Radicalisation : le secteur jeunesse, acteur de prévention ?

Alter Échos n° 421 18 avril 2016 Cédric Vallet

Au lendemain des attentats bruxellois, la ministre Isabelle Simonis a présenté onze mesures de lutte contre la radicalisation des jeunes. Ces mesures préventives s’appuient essentiellement sur le secteur jeunesse.

Par un étrange hasard, la ministre de la Jeunesse, Isabelle Simonis, a présenté son plan de lutte contre le radicalisme au lendemain des attentats de Bruxelles, le 23 mars. «À côté du volet répressif, l’autre enjeu de taille de la lutte contre les radicalismes se situe en amont, dans la prévention et le projet de société porté et proposé aux citoyens et aux jeunes», a-t-on pu lire dans son communiqué de presse.

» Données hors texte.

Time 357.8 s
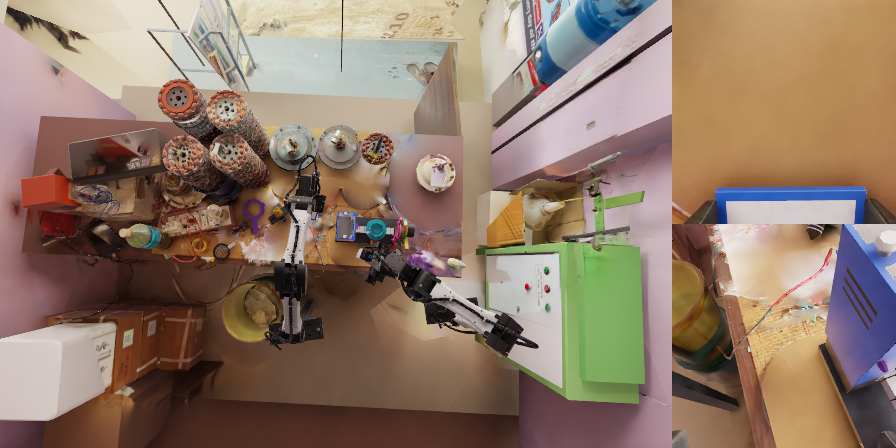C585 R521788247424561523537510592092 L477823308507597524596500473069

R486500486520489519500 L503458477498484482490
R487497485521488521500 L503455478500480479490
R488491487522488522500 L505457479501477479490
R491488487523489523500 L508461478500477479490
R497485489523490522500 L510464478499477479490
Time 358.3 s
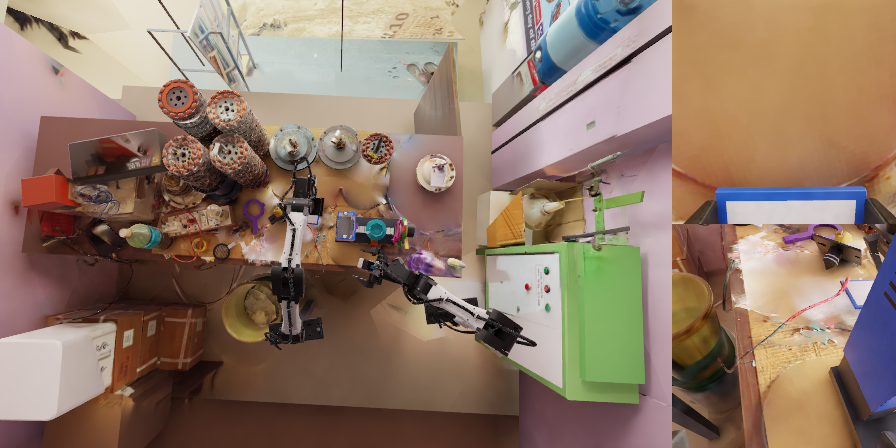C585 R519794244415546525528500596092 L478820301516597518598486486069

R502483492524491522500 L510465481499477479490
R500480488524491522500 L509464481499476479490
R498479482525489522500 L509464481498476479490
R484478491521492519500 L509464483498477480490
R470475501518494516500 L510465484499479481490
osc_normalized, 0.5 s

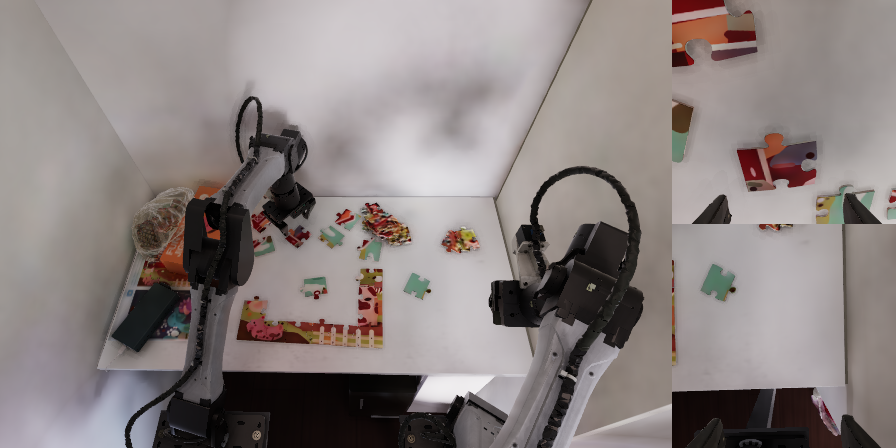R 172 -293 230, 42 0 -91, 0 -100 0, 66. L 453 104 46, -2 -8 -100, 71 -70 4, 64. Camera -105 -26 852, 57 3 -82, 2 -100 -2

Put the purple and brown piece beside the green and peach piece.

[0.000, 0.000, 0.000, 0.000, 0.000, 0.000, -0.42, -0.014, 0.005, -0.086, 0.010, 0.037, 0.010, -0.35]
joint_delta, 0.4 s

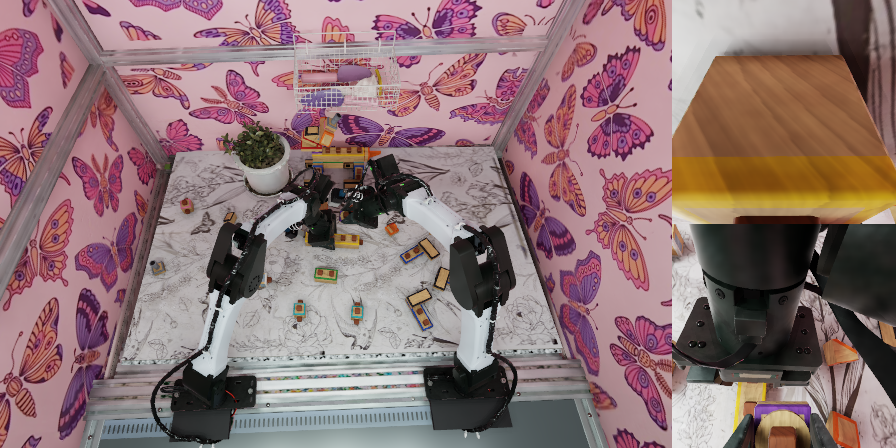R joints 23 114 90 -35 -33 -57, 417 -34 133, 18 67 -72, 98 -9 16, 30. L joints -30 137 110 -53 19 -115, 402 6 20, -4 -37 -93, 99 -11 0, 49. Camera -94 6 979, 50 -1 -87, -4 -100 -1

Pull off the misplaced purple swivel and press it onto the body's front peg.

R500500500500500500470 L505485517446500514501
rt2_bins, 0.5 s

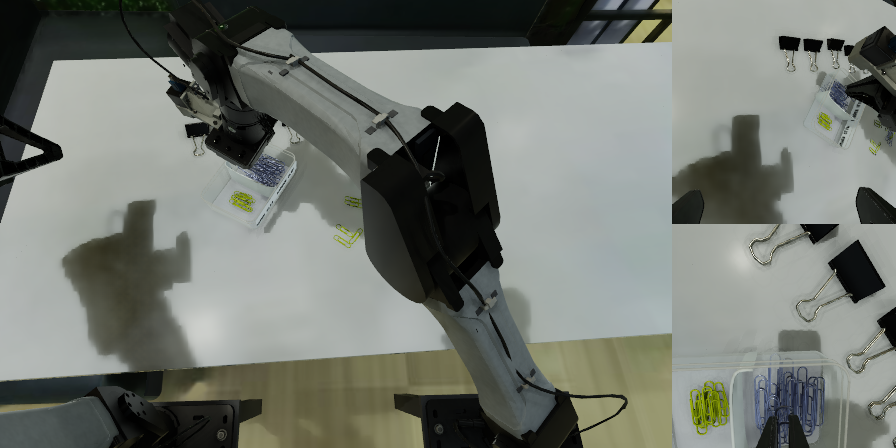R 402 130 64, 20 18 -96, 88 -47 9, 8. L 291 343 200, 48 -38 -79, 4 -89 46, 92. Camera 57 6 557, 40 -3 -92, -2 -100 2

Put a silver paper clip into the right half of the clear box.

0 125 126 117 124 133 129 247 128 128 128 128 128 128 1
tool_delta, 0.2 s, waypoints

Les onze mesures préventives qu’elle a fait adopter par le gouvernement, dans le cadre d’un plan plus vaste de prévention du radicalisme que la Fédération Wallonie-Bruxelles a lancé en 2015, s’adressent donc aux jeunes. Elles partent du constat que «269 Belges» étaient comptabilisés en Syrie en 2015 par l’organisme de coordination et d’analyse de la menace (l’Ocam). Et, plus largement, ce plan fait écho aux préoccupations d’un secteur jeunesse qui fait l’aveu, selon l’équipe de la ministre, «d’une faiblesse des relations de confiance entre jeunes et professionnels».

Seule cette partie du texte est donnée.